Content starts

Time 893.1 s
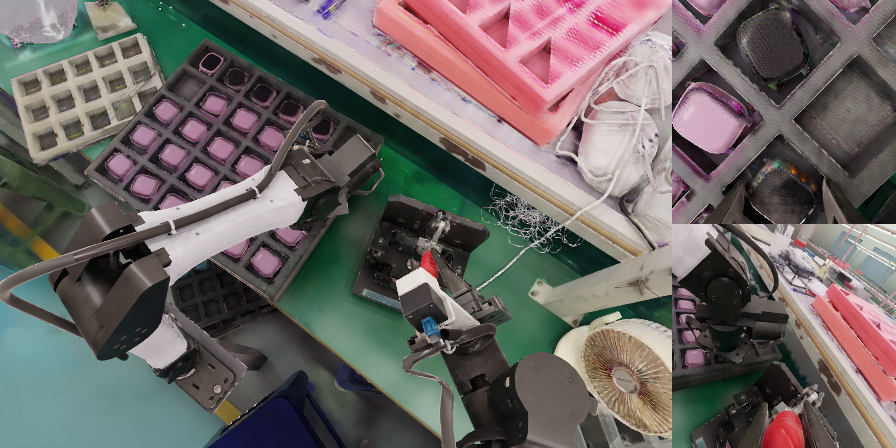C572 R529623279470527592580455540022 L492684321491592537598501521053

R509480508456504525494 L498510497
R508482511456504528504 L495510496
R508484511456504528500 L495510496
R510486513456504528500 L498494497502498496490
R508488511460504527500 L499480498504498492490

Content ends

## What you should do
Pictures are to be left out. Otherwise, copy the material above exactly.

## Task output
Time 893.1 s
C572 R529623279470527592580455540022 L492684321491592537598501521053

R509480508456504525494 L498510497
R508482511456504528504 L495510496
R508484511456504528500 L495510496
R510486513456504528500 L498494497502498496490
R508488511460504527500 L499480498504498492490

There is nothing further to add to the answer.